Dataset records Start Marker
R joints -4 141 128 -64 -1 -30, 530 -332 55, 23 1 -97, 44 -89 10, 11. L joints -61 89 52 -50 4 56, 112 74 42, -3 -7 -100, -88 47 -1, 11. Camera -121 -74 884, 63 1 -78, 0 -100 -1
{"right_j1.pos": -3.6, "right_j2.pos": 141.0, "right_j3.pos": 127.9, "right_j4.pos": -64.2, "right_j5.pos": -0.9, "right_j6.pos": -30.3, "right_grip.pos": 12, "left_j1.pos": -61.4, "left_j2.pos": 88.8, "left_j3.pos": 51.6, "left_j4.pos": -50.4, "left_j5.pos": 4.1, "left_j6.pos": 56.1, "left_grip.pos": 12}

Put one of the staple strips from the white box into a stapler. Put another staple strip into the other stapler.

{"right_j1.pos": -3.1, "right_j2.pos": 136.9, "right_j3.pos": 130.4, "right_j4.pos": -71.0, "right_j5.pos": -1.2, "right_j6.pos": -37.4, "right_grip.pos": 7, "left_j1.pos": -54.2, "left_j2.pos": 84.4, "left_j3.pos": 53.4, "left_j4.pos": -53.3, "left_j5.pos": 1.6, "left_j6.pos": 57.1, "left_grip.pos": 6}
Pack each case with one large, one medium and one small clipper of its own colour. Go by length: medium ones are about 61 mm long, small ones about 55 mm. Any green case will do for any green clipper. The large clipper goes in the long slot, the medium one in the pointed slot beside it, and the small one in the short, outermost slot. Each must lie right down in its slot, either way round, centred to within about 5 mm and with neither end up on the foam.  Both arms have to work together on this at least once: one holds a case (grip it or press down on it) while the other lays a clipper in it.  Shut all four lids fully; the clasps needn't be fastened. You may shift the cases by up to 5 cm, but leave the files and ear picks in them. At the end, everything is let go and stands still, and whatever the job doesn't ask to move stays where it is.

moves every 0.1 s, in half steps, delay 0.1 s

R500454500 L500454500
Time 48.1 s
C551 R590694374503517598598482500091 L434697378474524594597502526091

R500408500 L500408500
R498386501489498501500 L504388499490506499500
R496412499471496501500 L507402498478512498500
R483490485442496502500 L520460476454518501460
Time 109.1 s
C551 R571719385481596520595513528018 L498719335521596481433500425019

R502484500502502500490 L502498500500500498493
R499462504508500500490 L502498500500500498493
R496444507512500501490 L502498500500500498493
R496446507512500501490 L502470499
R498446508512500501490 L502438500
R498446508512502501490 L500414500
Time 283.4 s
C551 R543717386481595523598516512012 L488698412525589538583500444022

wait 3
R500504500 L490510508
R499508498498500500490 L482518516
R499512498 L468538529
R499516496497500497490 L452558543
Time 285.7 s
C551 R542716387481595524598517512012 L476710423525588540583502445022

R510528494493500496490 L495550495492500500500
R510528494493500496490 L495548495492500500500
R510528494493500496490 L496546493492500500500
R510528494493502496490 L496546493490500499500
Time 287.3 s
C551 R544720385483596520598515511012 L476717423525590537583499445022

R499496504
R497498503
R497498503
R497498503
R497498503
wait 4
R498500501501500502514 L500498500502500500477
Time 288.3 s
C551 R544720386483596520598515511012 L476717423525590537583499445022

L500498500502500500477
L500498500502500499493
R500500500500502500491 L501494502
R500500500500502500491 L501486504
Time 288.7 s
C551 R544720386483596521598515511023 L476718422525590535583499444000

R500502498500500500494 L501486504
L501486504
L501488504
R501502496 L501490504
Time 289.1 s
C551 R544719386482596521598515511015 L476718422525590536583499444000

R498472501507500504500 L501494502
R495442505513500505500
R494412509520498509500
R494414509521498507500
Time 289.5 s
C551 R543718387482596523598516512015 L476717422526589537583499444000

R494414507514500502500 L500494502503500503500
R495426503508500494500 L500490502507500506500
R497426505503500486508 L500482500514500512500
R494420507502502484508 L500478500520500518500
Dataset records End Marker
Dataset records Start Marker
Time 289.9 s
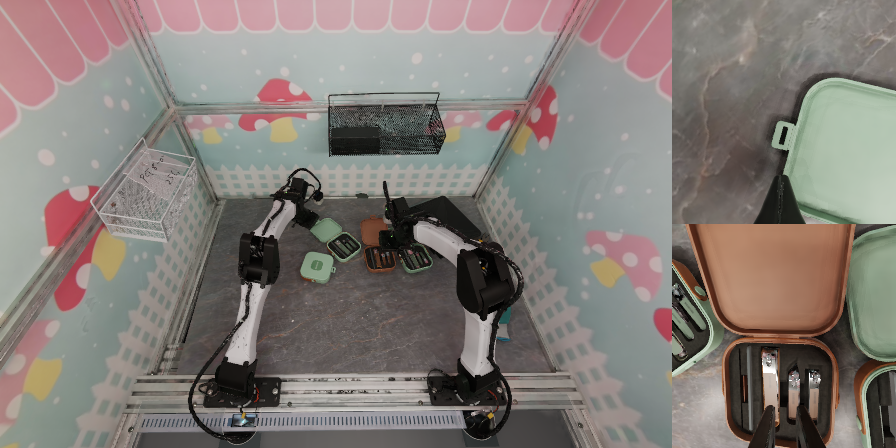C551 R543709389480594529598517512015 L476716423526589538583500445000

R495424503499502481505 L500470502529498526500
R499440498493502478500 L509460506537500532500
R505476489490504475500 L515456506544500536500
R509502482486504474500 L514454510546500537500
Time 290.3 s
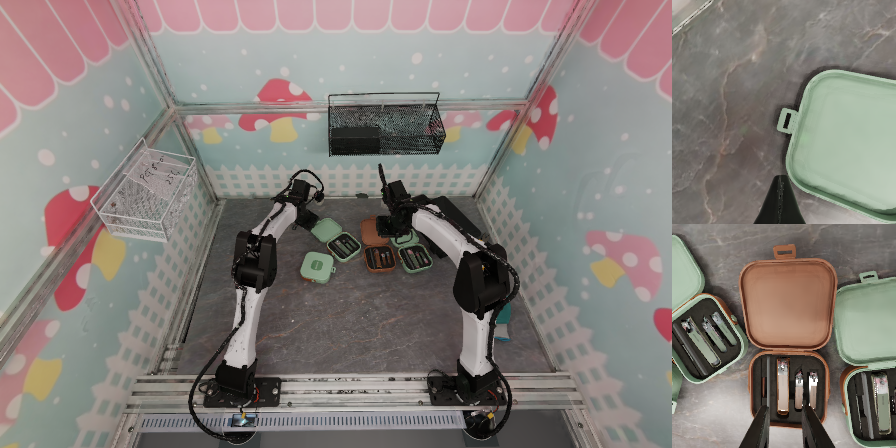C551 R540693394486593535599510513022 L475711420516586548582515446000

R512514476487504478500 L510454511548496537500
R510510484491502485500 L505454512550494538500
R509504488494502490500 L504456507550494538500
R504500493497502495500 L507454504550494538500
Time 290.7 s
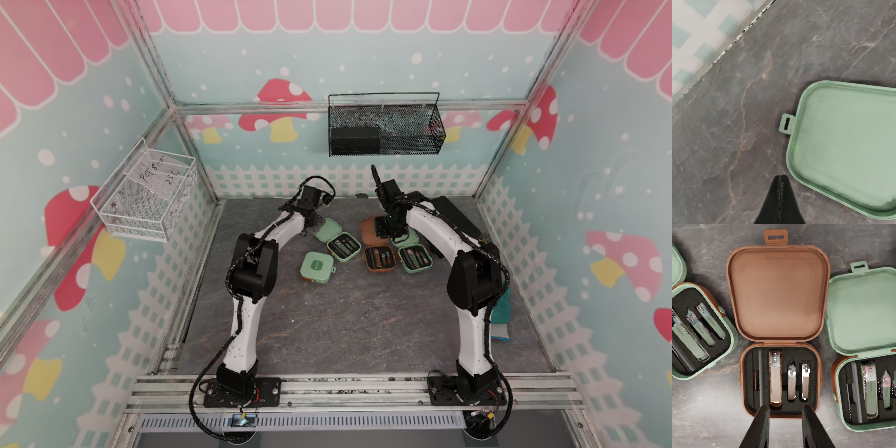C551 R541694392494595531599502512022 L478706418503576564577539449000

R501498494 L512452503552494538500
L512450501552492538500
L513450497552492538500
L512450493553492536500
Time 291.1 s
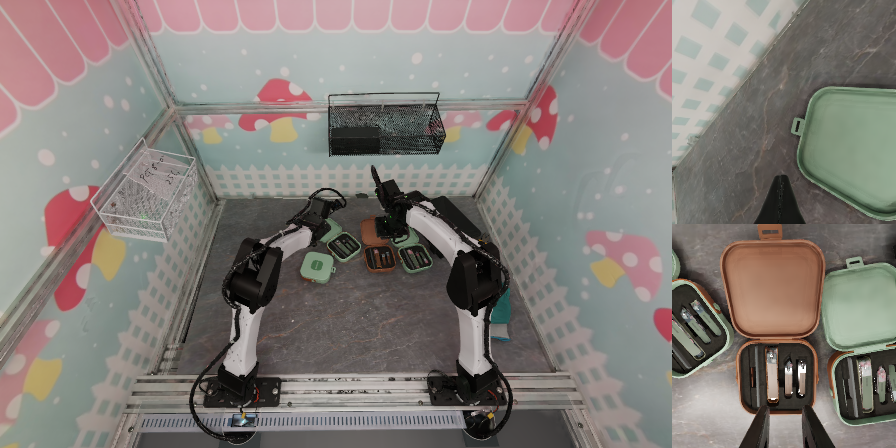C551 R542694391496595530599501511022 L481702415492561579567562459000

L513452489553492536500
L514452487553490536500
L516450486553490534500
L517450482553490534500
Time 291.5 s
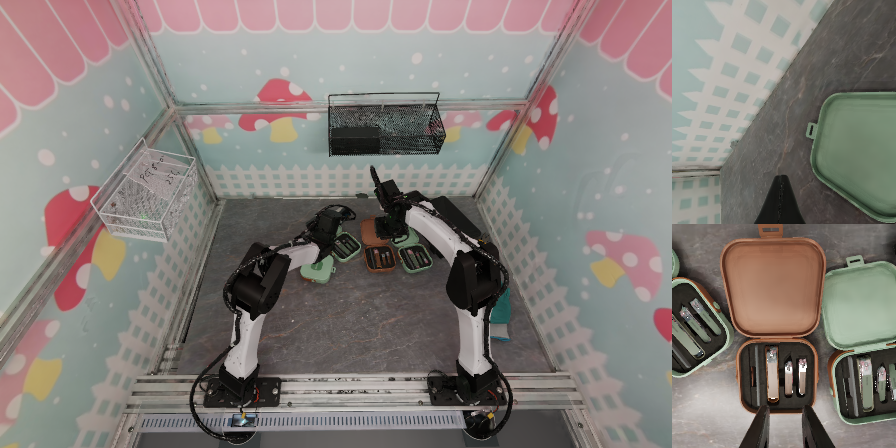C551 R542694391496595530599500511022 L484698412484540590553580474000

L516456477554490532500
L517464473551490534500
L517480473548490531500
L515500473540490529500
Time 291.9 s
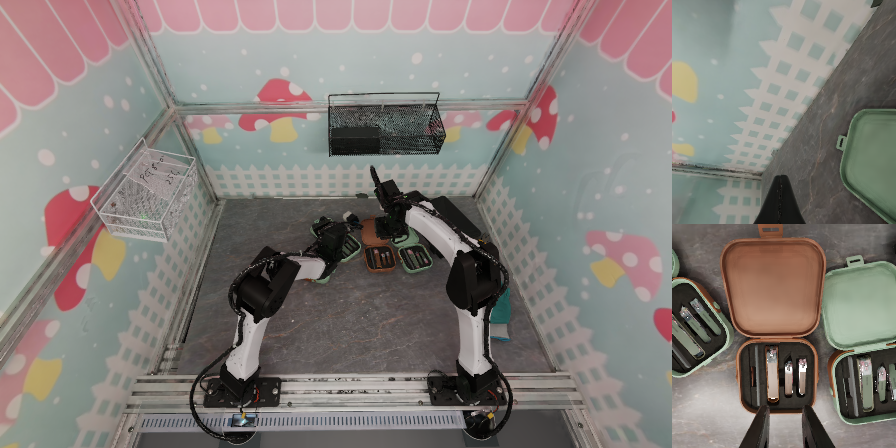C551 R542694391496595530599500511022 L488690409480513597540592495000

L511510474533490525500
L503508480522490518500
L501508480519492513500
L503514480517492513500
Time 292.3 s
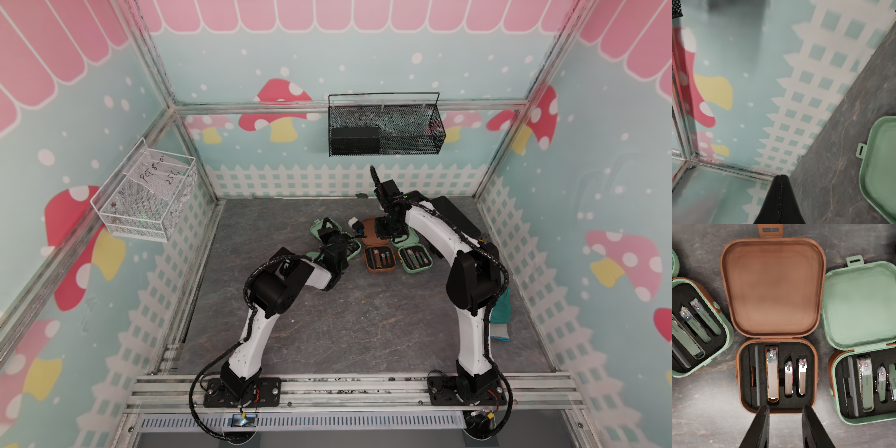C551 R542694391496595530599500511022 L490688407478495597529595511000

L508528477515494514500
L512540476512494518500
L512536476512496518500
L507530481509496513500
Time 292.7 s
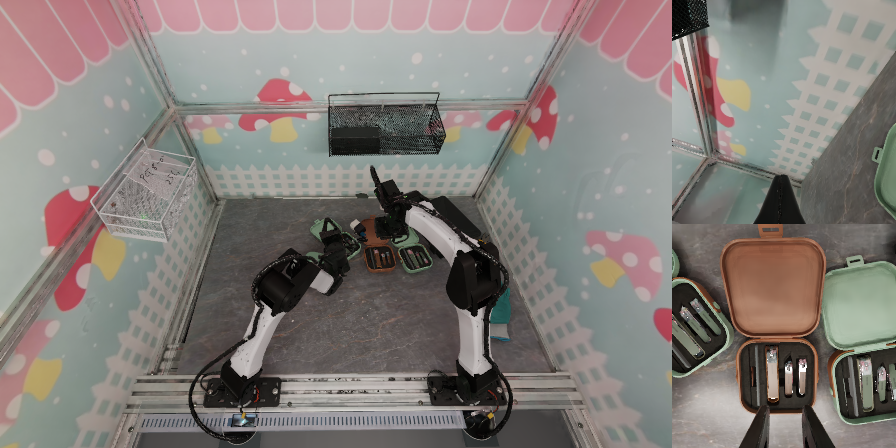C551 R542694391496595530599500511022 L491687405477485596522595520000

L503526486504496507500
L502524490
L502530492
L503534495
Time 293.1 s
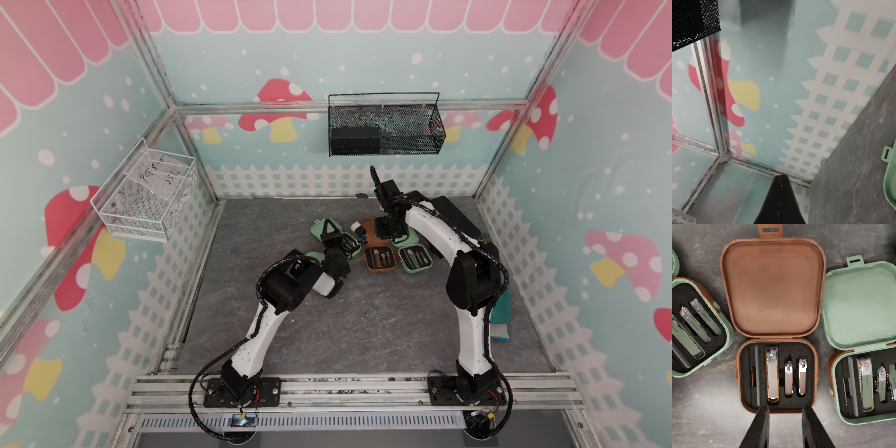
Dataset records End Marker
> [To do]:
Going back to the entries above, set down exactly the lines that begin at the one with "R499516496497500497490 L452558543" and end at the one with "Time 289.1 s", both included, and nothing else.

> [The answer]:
R499516496497500497490 L452558543
Time 285.7 s
C551 R542716387481595524598517512012 L476710423525588540583502445022

R510528494493500496490 L495550495492500500500
R510528494493500496490 L495548495492500500500
R510528494493500496490 L496546493492500500500
R510528494493502496490 L496546493490500499500
Time 287.3 s
C551 R544720385483596520598515511012 L476717423525590537583499445022

R499496504
R497498503
R497498503
R497498503
R497498503
wait 4
R498500501501500502514 L500498500502500500477
Time 288.3 s
C551 R544720386483596520598515511012 L476717423525590537583499445022

L500498500502500500477
L500498500502500499493
R500500500500502500491 L501494502
R500500500500502500491 L501486504
Time 288.7 s
C551 R544720386483596521598515511023 L476718422525590535583499444000

R500502498500500500494 L501486504
L501486504
L501488504
R501502496 L501490504
Time 289.1 s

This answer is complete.